The remaining 12 children were chosen at random from the population of normally fluent
orphans. 6 of them were assigned to IIA to be treated or experimental group. These children were
to be told that their speech was not normal, that they were beginning to stutter and that they must
correct this immediately. The final 6 children in Group IIB were normal speakers who were also to
be treated as such and given compliments on their nice enunciation.
Tudor tested each child's I.Q. and identified whether they were left-handed or right-handed.
A popular theory at the time held that stuttering was caused by a cerebral imbalance. If a person
was born left-handed but was using their right hand, their nerve impulses would misfire, affecting
their speech. Johnson did not believe the theory, but still suggested Tudor test each child's
handedness. She had them draw on chalkboards and squeeze the bulb of the dynamometer. Most
were right-handed, but left-handed children were present in all the groups. There was no
correlation between handedness and speech in the subjects. During this period, they assigned
numbers to the children like "Case No 15 Experimental Group IIA"
The children in IIA responded immediately says ‘a’. Another in the group, 9-year-old Betty
Romp, "practically refuses to talk," a researcher wrote in his final evaluation. "Held hand or arm
over eyes most of the time." Hazel Potter, 15, the oldest in her group, became "much more
conscious of herself, and she talked less," Tudor noted. Potter also began to snap her fingers in
frustration. She was asked why she said 'a' so much. "Because I'm afraid I can't say the next word."

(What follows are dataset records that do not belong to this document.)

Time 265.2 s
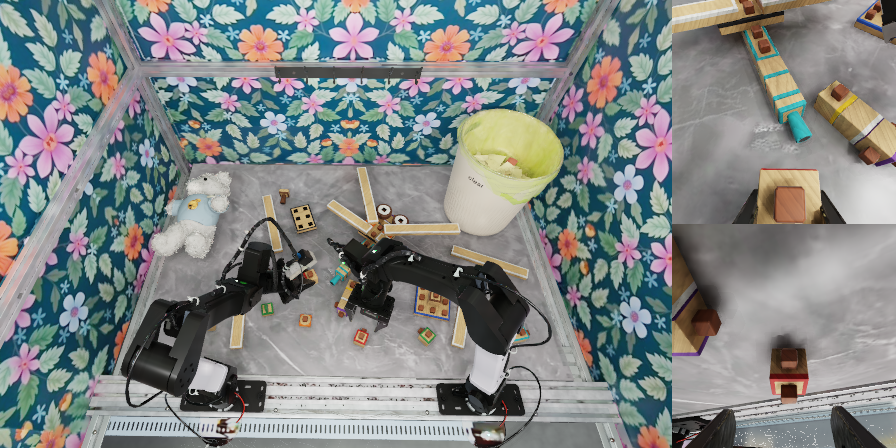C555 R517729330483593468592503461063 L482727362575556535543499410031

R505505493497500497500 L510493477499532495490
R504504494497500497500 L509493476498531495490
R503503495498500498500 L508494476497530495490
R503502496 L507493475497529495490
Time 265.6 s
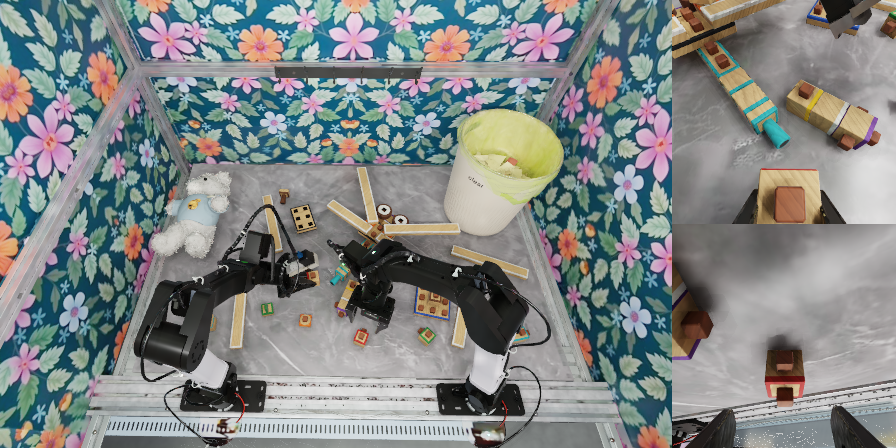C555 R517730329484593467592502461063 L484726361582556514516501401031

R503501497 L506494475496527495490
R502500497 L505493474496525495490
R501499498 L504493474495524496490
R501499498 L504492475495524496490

"Why did you snap your fingers?" "Because I was afraid I was going to say 'a'. Three times after
her experiment had officially ended she returned to the orphanage to voluntarily provide follow-up
care. She told the IIA children that they didn't stutter after all. The impact is however well-meaning
was questionable.
Some felt the study was poorly designed and executed by Tudor, and as a result the data
offered no proof of Johnson's subsequent hypothesis that "stuttering begins, not in the child's
mouth but in the parent's ear that it is the well-meaning parent's effort to help the child avoid what
the parent has labelled "stuttering" (but is in fact within the range of normal speech) that contributes
to what ultimately becomes the problem diagnosed as stuttering. On 17 August 2007, six of the
orphan children were awarded a total of $925,000 by the State of Iowa for lifelong psychological
and emotional scars caused by six months of torment during the University of Iowa experiment.

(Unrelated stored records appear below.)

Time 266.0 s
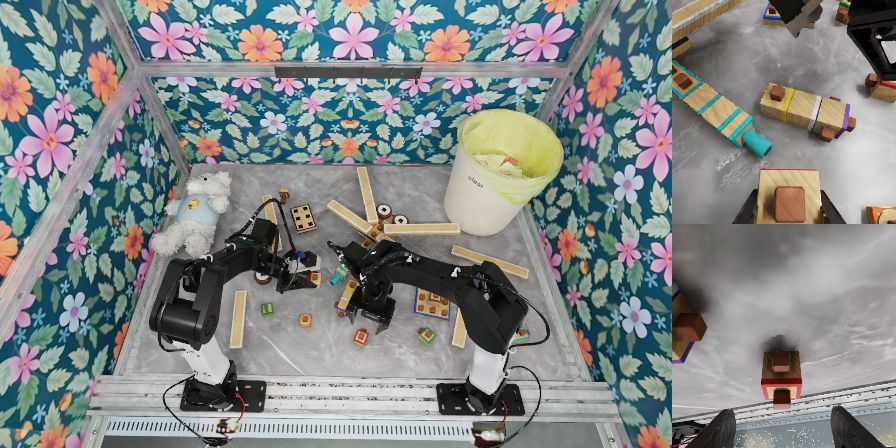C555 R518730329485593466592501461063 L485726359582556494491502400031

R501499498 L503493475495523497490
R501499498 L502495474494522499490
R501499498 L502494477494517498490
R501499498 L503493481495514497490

The study learned that although none of the children became stutterers, some became self-
conscious and reluctant to speak.
From my opinion, many of the orphans testified that they were harmed by the
"Monster Study" but outside of Mary Tudor, who testified in a deposition on November 19,
2002, there were no actual eyewitnesses to the events. pathologists have argued that
Wendell Johnson did not intend to harm the orphan children and that none of the orphans
were actually diagnosed as "stutterers" at the end of the experiment. Other speech
pathologists have condemned the experiment and said that the orphans' speech and
behavior was adversely affected by the negative conditioning they received. Letters
between Mary Tudor and Wendell Johnson that were written shortly after the experiment
ended showed that the children's speech had deteriorated significantly. That is why the
orphans won the summon from the court.